Australia’s highly controversial new encryption-busting laws have plenty of high profile critics, but when it comes to lodging formal complaints against security agencies, it’s cryptography developers who've been throwing grenades over official certification.
And, well, that hasn’t been going so well.
The annual report of Australia’s spy watchdog, the Inspector General of Intelligence and Security, has revealed the Australian Cyber Security Centre was the subject of a complaint over its “lack of response” to an application “for certification of encryption software” from an angry developer.
Very angry.
While the specifics have been shielded in the IGIS’ (unclassified) annual catalogue of spy misdemeanours, the event was significant enough to warrant a small case study from the watcher of watchers.
And it's rather a salutary lesson on how not to deal with difficult and irascible people over electronic channels: because just because you block them out, that doesn't mean they'll actually go away.
The IGIS has standing Royal Commission-grade powers to unilaterally launch 'own motion' investigations if it doesn't like the smell of the wind. And predictably, it has seen many florid and mundane accusations levelled at spies over the years.
They range from inaccurate and unfair adverse assessments affecting security clearances, citizenship and visa applications to tin-foil hat grade claims of subliminal mind control through television sets.
In the case of the ACSC, which scored its own special breakout box under the heading of “improving agency procedures”, the lesson dished out is that there’s an established process for dealing with people who don’t like to take no for an answer, especially when anger management isn’t great.
The IGIS wrote that after it received the complaint, “the ACSC informed IGIS staff of their prior contact with the individual; the person’s emails had been blocked permanently due to their offensive language and threatening conduct towards ACSC staff.”
But as staff at agencies like the Tax Office, Centrelink and the Child Support Agency will attest, there are well worn ways of de-escalating and managing punters who go off-piste – and it’s a skillset the ACSC and ASD will need as they head into more public and contentious territory.
And only an unkind person would suggest that the craft of cryptography has for decades relied on the application of somewhat fixated minds to solve problems. We'll be the person and circle back to that point in a moment.
Here's what the IGIS had to say.
“The ACSC, which provides a range of services requiring public engagement, was unfamiliar with strategies for managing such problems.

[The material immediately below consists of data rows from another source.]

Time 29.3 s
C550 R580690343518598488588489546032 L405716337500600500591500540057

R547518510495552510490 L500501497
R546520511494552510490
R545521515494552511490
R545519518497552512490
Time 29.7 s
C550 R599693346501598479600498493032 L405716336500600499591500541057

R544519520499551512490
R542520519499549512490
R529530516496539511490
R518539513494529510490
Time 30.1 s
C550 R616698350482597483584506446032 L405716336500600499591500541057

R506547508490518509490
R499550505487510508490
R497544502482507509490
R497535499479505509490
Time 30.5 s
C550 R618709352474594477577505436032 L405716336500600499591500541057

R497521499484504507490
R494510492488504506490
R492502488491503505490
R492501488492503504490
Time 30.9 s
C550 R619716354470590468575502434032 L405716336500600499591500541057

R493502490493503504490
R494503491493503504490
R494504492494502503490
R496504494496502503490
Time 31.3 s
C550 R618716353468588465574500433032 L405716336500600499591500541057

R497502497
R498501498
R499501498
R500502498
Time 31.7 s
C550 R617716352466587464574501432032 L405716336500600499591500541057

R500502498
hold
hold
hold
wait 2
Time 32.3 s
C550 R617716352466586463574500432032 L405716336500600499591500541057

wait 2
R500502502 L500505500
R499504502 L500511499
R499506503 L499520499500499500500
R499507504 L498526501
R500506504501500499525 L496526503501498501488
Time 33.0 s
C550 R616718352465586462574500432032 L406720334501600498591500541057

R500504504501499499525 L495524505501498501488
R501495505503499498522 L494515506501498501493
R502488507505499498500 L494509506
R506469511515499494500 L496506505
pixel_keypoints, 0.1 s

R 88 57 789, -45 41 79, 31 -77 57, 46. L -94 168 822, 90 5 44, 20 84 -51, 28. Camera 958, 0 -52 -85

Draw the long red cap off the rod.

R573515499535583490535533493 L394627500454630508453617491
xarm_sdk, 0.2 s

IGIS staff provided advice (and resources available from the Office of the Commonwealth Ombudsman) about appropriate management of unreasonable conduct to ASD,” the IGIS annual report said.
“As a result, the ACSC wrote to the individual formally advising the communication restrictions, the timeframe during which the restrictions would be imposed, and conditions to be met in regard to any future contact.
“The ACSC expressed appreciation for the guidance IGIS staff provided and indicated an intention to incorporate it in staff training.”
That may well be a prudent move, especially as law enforcement bodies like the FBI lift caution levels around the violent potential of people influenced by conspiracy theories and the Australian Federal Police bolster resources around "fixated threats".
The AFP's annual report reveals its Fixated Threat Assessment Team "assessed over 150 referrals, working collaboratively with international threat assessment networks as well as domestic and international fixated threat assessment centres."